I scan the details, absorbing them the way I've learned to process intel quickly and file it for later. She's thirty-two, grew up in Georgia, enlisted at eighteen, and went EOD after her first tour. Fast-tracked through instructor certification, earned commendations for innovation in device detection and disarmament.
Then the incident—a training exercise gone wrong, a student named Marcus Greer who got cocky and made a mistake thatcost another soldier his life. The official investigation cleared her of wrongdoing, but reading between the lines of the report, I can see she didn't clear herself.

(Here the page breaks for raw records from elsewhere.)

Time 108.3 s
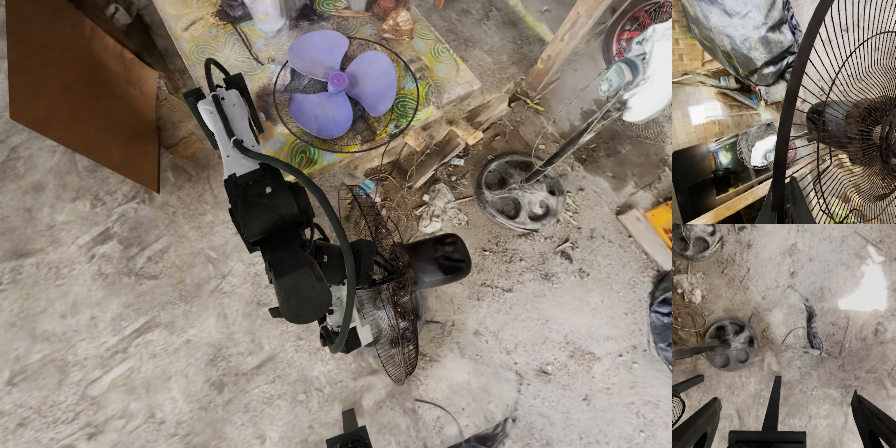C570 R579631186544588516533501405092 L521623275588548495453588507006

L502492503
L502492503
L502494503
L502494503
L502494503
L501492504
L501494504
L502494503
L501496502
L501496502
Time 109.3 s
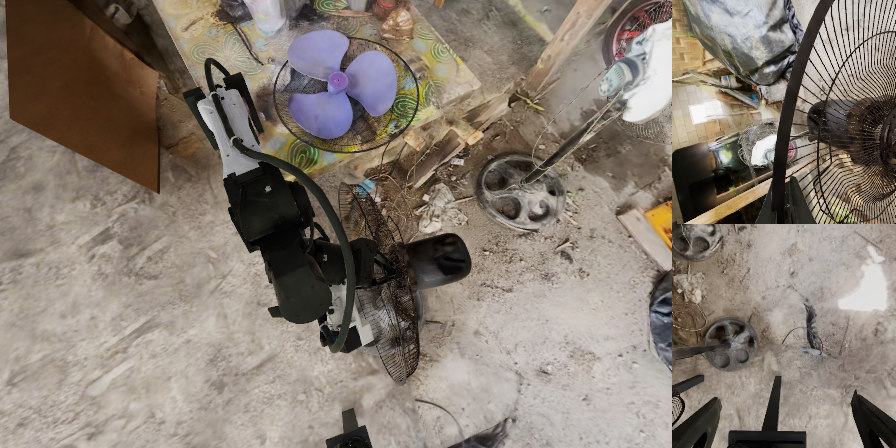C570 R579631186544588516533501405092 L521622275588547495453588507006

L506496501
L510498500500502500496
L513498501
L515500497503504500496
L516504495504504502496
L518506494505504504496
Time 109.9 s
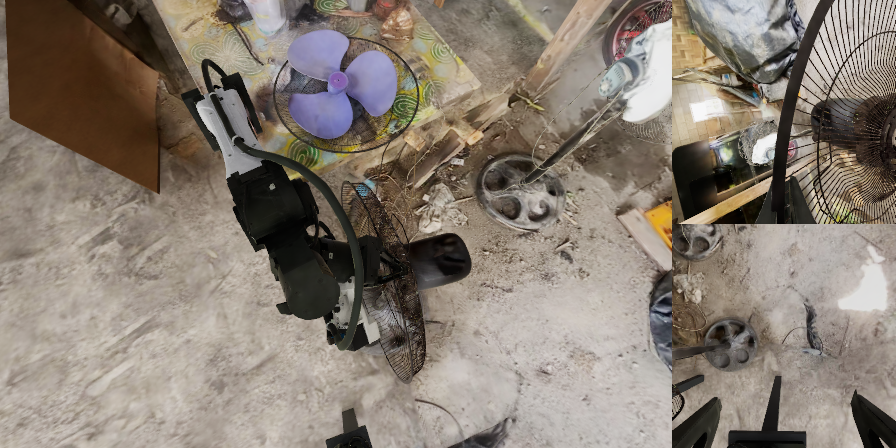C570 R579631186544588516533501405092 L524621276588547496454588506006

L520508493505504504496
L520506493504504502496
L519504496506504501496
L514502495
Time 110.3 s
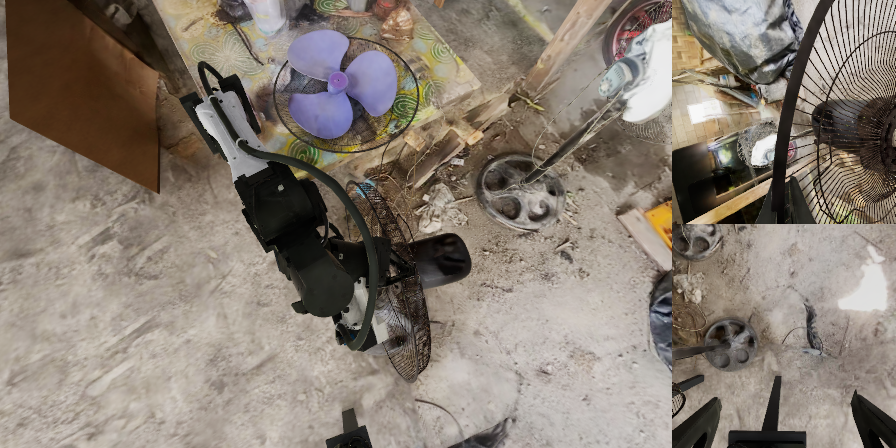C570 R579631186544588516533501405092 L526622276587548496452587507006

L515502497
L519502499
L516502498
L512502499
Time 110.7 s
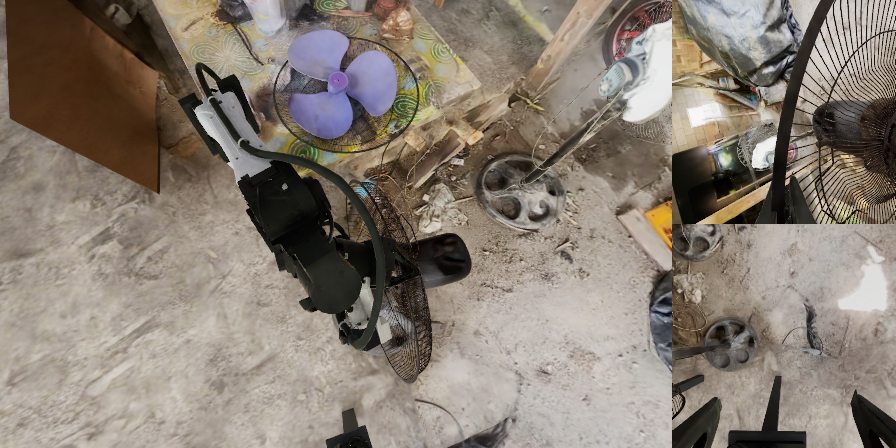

"She's been off the grid for nine days," CJ continues. "Works as a wilderness guide for a company based out of Santa Barbara, takes groups into Los Padres. Her boss says she requested personal time and went solo into the backcountry. He doesn't know exactly where, just that she does this every year around this time."
"Anniversary of the training death," I say, connecting the dots. The date in the file matches up. She's out there processing, punishing herself with isolation the way some people do when guilt won't let them rest. I know the impulse. I've been wearing it on my wrist for two years.
"Yeah." CJ pulls the tablet back and swipes to a different file. "Here's why we need her. Forty-eight hours ago, the FBI arrested Marcus Greer—the same student from her training incident—attempting to place an explosive device at a water treatment facility outside Los Angeles. They disarmed it, started interrogating him, and he gave them just enough to realize he's got more devices out there. Plural. One already detonated at a remote electrical substation yesterday morning. Minimal casualties, but it's escalating."
My jaw tightens. "He's targeting infrastructure."
"That's what the FBI thinks, but it's worse than that." CJ's expression goes even grimmer. "The devices use a trigger system Sutton designed. Highly sophisticated, adaptive, and nearly impossible to disarm using standard protocols. FBI's best techs are stumped. They brought in ATF, consulted with Army EOD, and everyone keeps coming back to the same conclusion—they need the person who invented it."
"And Greer's talking in riddles," I guess, because that's how these things always go. The bomber who wants an audience, who has a point to prove.
"Exactly. He's dropping hints about the next device, but only someone who knows him personally would recognize the references. The FBI thinks this is personal for him. He's not just attacking infrastructure—he's attacking her." CJ meets my eyes. "They think he's trying to draw her out, make her face what her design can do in the wrong hands. Prove she was always dangerous."